Independence Day 2009

Gals like me use this holiday to reflect on our nation’s history and, for one day out of the year, acknowledge the shit that makes us proud to be American. Normally, I am waist deep in criticisms, critiques, and commentary about what we are doing wrong & what we have done wrong in the past. That’s my shtick. It’s also my constitutionally guaranteed right, I might add. But, in commemoration of the Bitch Slap Heard ‘Round the World (you might call it the Declaration of Independence), here’s my


(Against my best judgment)

1. Mother Jones (8/1/1837 – 11/30/1930): She was born Irish, but did wonders for America’s labor movement & was an all-around take-no-shit community organizer in the States, so I claim her as our own. The Senate denounced her as the grandmother of all agitators, to which Jones responded that she wished to live long enough to be the great-grandmother of all agitators! Mother Jones was known as the ‘Miners Angel’ for her steadfast support of labor & union rights, even when her position wasn’t in step with union leaders. If there were a strike, she’d be there to help organize, to motivate, or to rabble-rouse as she saw fit. Railway workers, coal miners, textile mill workers, streetcar workers, immigrant workers, child laborers; wherever there were workers being exploited by their employers, Mother Jones made it a point to show up & start some shit. This sweet, harmless looking, elderly lady could garner a whole lot of publicity for strikes and union struggles that would otherwise be ignored by the media & the public at large. Jones used this to push labor issues on to the forefront of political discussion and force politicians to address the concerns of America’s workers. That is my kind of American woman, folks.

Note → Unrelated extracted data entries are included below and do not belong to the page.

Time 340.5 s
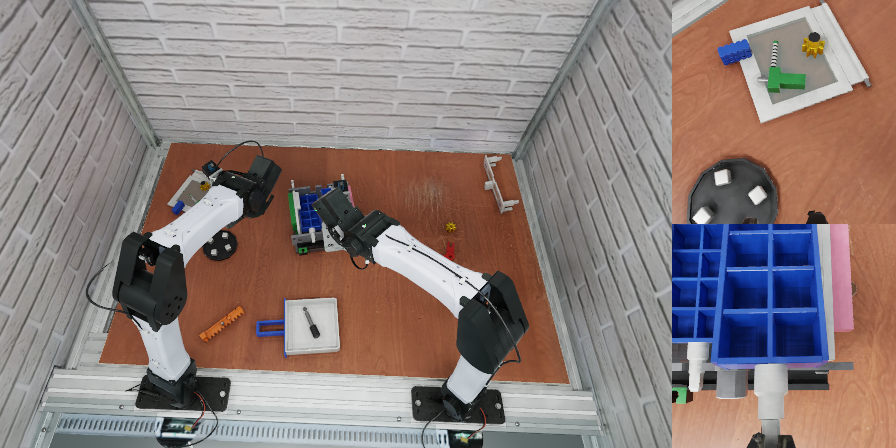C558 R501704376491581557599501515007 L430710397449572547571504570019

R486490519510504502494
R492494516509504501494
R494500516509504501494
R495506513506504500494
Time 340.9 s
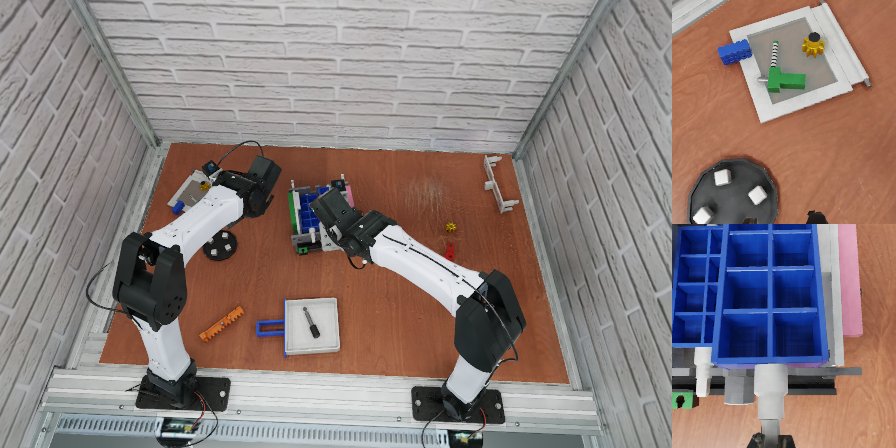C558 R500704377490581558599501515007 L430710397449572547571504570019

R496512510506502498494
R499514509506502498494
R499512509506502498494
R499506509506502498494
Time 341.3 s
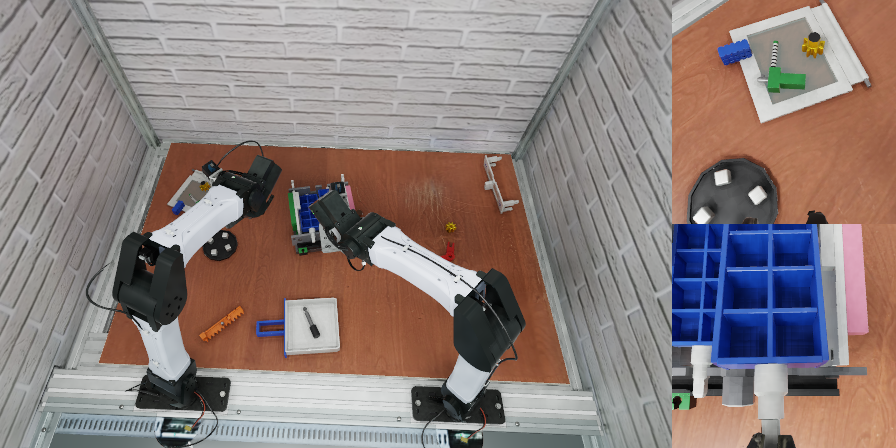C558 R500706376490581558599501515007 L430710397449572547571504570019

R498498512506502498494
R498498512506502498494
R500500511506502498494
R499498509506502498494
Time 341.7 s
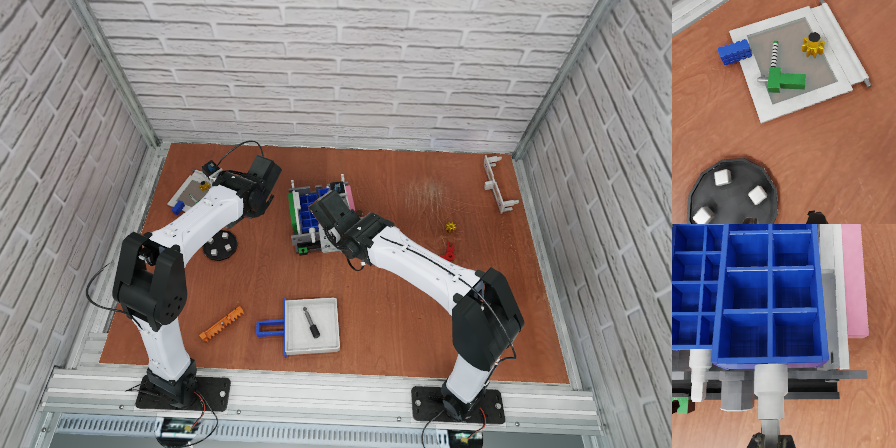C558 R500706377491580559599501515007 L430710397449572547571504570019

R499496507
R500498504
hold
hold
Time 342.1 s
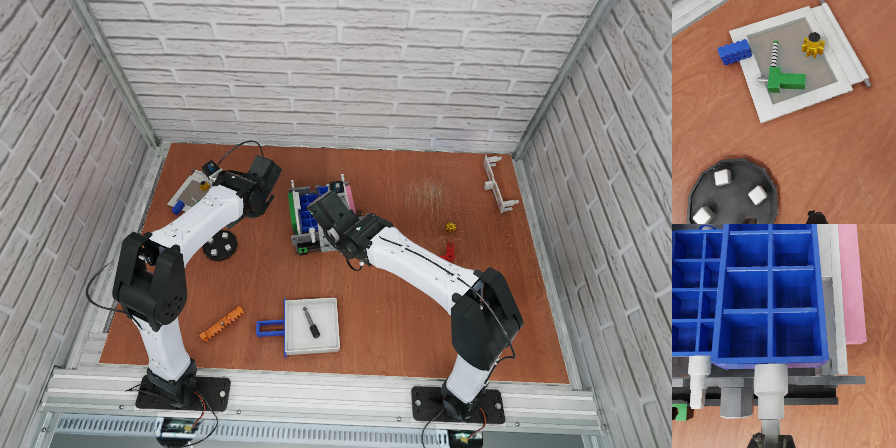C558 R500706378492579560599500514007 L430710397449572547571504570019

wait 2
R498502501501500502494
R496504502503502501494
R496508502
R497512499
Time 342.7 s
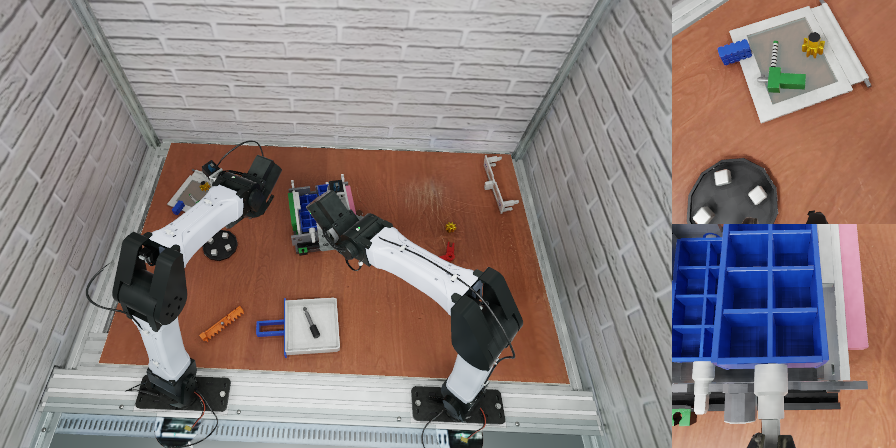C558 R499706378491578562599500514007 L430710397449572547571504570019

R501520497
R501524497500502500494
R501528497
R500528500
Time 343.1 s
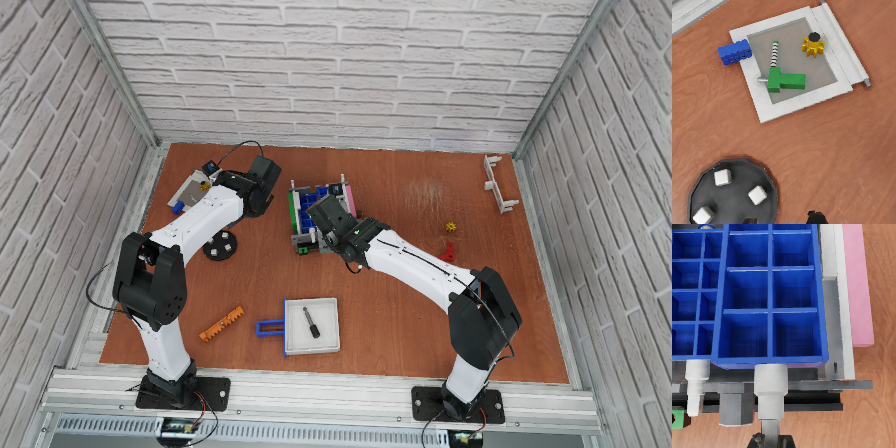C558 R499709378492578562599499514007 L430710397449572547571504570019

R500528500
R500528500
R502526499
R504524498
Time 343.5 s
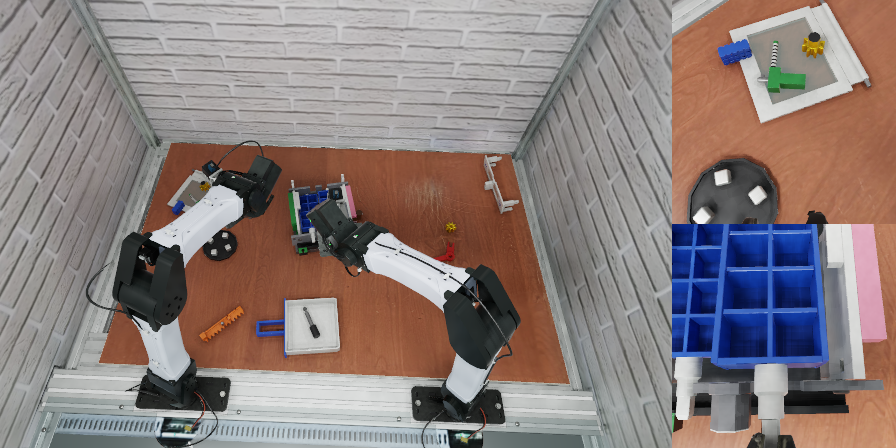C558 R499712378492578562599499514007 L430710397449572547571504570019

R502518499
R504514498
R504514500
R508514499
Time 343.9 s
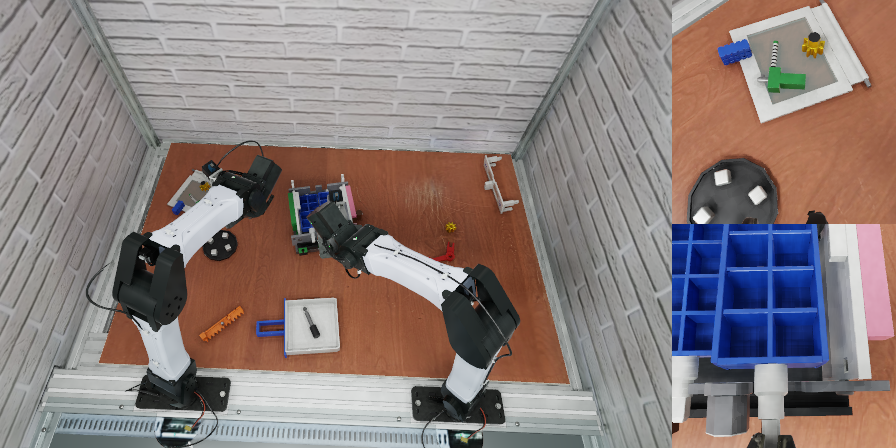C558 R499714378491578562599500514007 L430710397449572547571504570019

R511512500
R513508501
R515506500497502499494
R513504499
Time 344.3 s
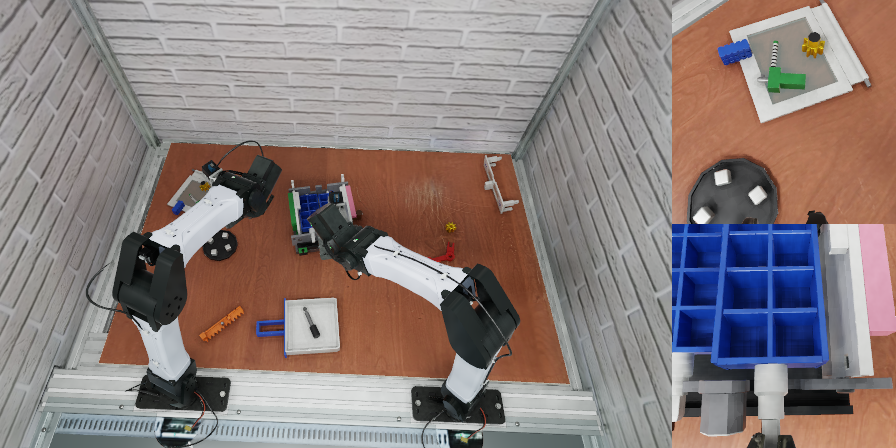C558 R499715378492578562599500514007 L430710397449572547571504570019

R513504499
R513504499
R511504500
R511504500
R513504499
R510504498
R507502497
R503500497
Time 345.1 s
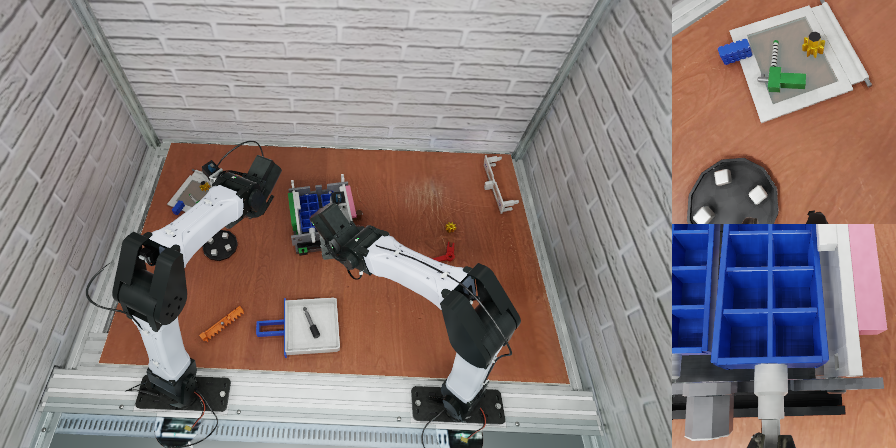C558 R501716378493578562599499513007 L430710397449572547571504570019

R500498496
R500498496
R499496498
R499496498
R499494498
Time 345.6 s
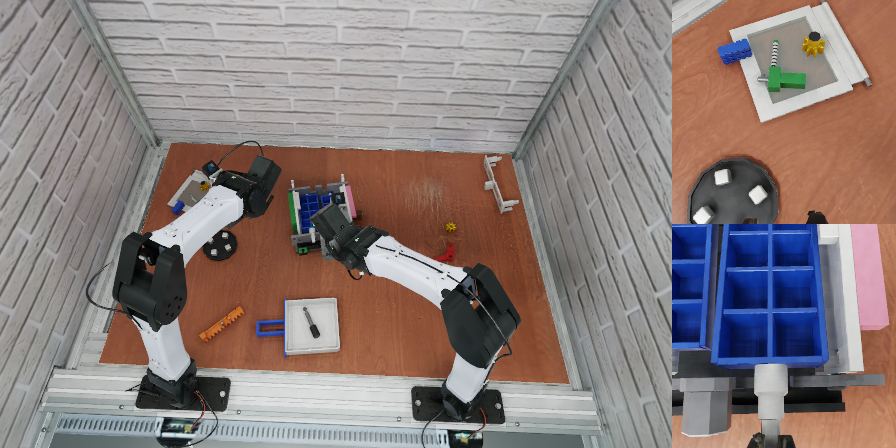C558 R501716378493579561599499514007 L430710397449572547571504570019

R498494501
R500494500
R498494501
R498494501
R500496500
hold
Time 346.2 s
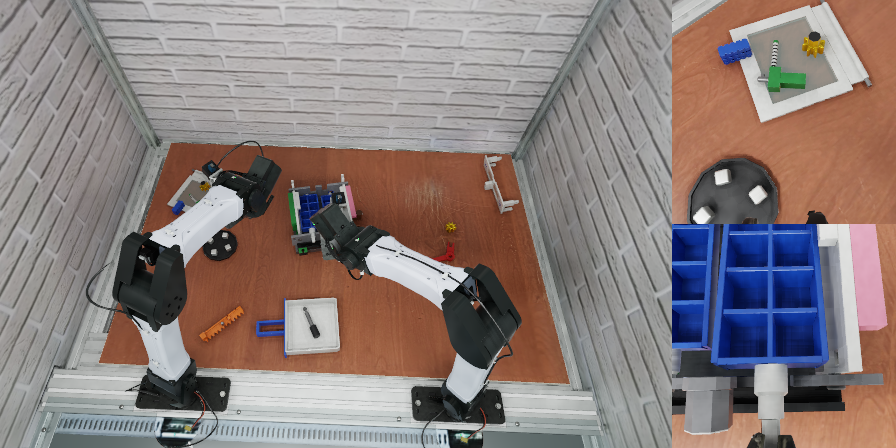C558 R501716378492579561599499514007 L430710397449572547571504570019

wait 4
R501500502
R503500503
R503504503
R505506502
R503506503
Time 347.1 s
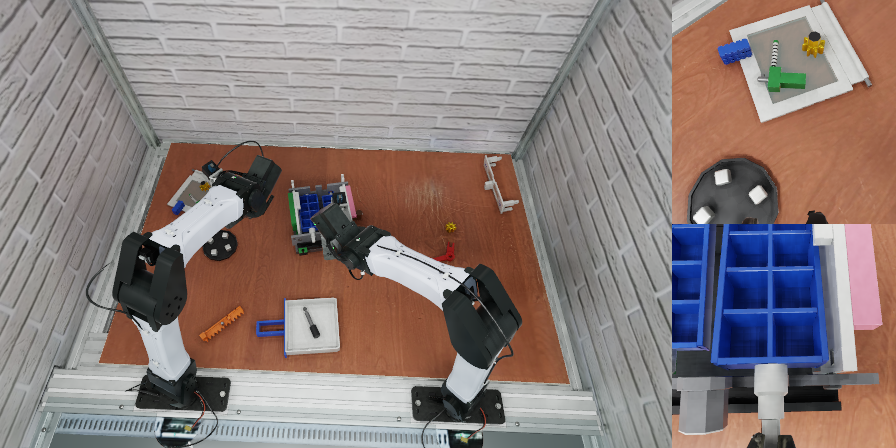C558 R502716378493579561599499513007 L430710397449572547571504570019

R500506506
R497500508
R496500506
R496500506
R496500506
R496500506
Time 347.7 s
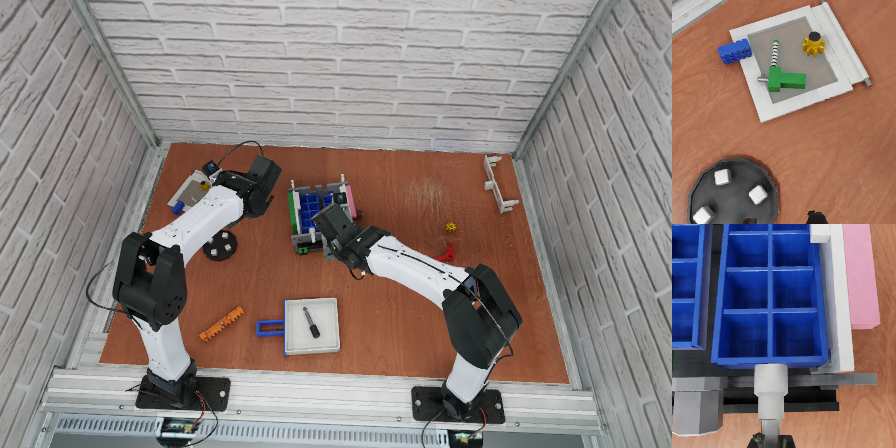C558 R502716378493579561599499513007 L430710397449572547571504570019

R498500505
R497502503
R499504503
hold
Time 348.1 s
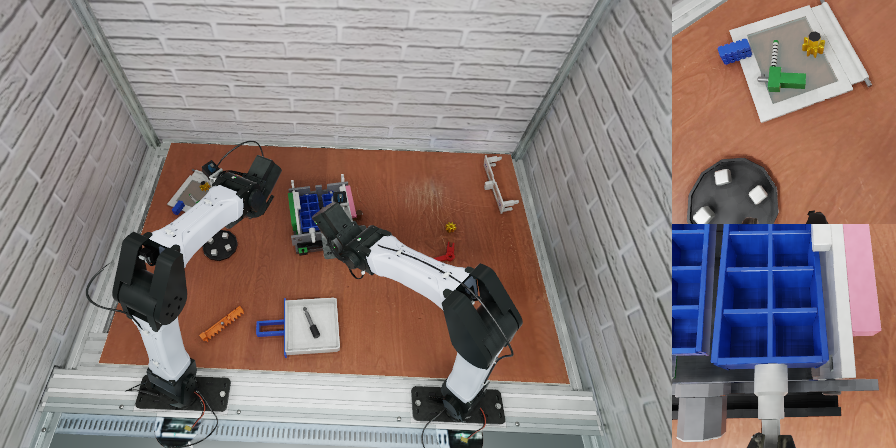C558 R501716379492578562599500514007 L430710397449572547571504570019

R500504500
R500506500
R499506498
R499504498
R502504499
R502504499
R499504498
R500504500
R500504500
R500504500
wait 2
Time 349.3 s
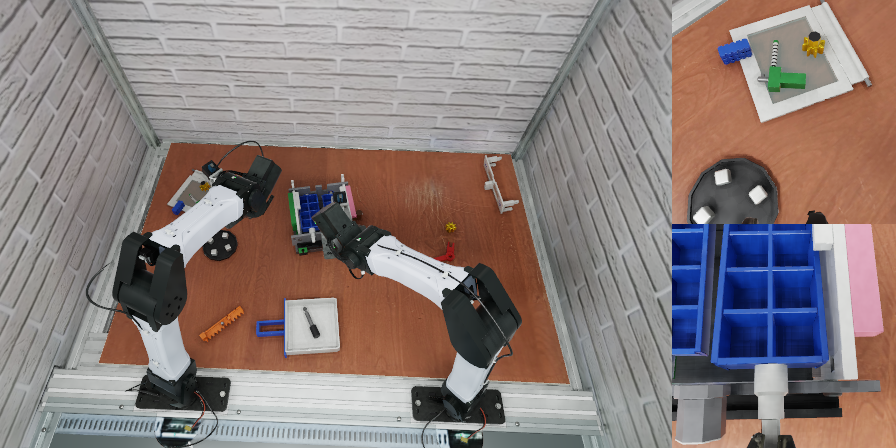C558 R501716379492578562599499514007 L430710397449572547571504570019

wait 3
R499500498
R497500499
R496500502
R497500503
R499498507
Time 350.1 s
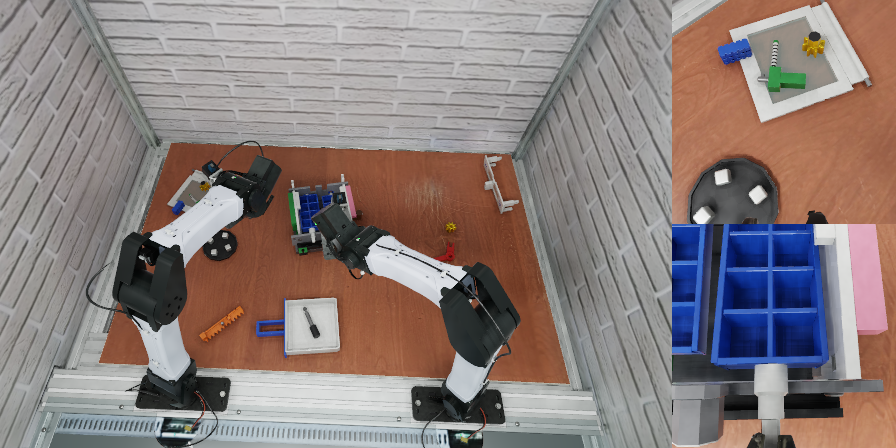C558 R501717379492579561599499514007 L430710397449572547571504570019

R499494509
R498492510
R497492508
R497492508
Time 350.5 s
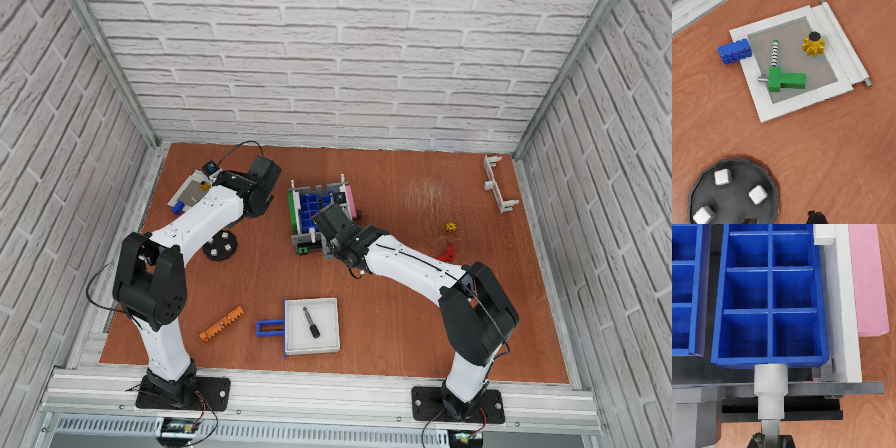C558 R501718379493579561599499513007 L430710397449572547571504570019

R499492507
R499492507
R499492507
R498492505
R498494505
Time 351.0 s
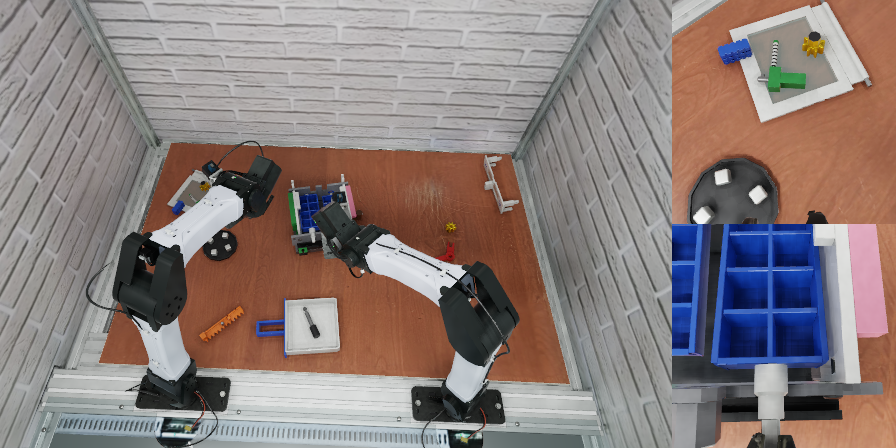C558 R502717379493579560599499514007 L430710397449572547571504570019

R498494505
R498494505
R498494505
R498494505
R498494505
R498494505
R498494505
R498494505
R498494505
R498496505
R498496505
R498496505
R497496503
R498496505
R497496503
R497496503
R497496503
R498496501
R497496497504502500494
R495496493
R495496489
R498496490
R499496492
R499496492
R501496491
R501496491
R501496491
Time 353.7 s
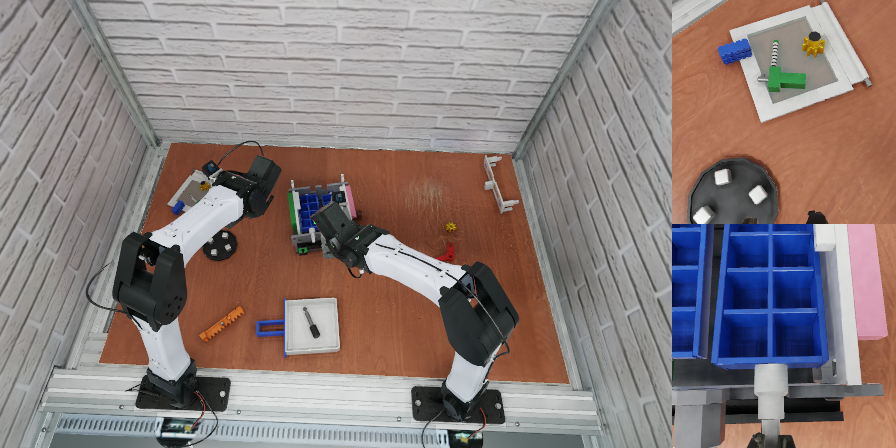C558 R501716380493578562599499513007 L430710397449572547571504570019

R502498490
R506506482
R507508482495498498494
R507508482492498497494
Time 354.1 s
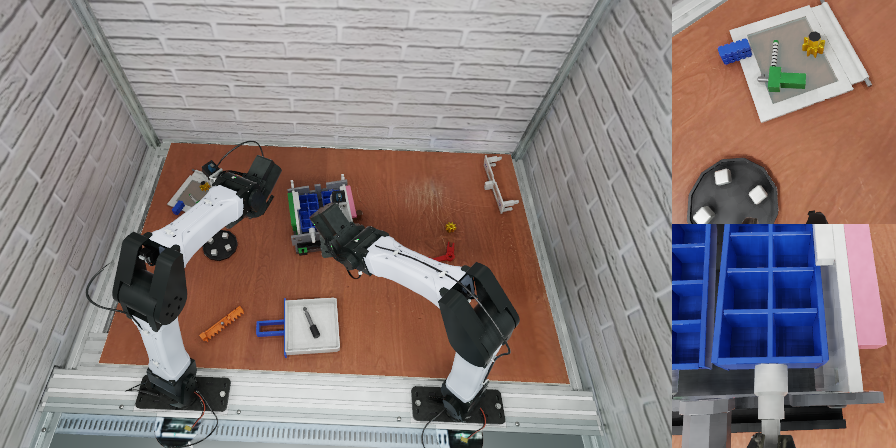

2. WTO Protests in Seattle, Washington in November, 1999: I was in the Emerald City nearly a year after the chaos of those protests for a marijuana legalization rally and the cops still weren’t fucking with people, in fear of a reprise! The massive outburst of public aggression, referred to as The Battle of Seattle, was a response to the World Trade Organization’s Ministerial Conference of 1999. Basically, the WTO is an international club for multinational corporations that supervises world trade, essentially making wealthy nations stay that way and keeping poorer countries in terminal poverty. A crowd of more than 40,000 people convened in downtown Seattle to protest the conference. Participants included labor unions, student activists, religious organizations, anarchists, feminists, environmentalists, human rights activists, farmers, miners, fishermen, and folks from slews of other occupations and ideological backgrounds. They raged for five days, facing the brute force of the National Guard, and managed to shut down the opening ceremonies, canceled the closing ceremonies, prevented President Bill Clinton from addressing the conference, and focused the American media on police brutality and corporate domination (subjects often glossed over or labeled “fringe”). That’s how you do dissent, people!



3. Elizabeth Caty Stanton (11/12/1815 – 10/26/1902) and her Declaration of Sentiments: Stanton was an abolitionist, an activist, a suffragette, and a bad ass in an era when those labels were anything but cool. Her Sentiments were ratified by the first women’s rights conference in Seneca Falls, NY in 1848, thus kicking off the first organized women’s rights movement in the United States. She was so ahead of her time (and apparently, ahead of our time too) because she advocated for not only suffrage, but equality in divorce law, parental and custody rights, property rights, income and employment rights, birth control, and the overall economic health of the family unit. All with seven children and a husband on her plate! At her wedding, the story goes, Elizabeth Cady refused to promise to "obey" her husband in the vows, later writing "I obstinately refused to obey one with whom I supposed I was entering into an equal relation”. Get it, Girl! And Thanks.  


4. Russell Long: It’s his birthday today & I miss that drunk S.O.B. My life is lonelier without his daily phone calls, however perv-y the conversation or unintelligible the message may have been.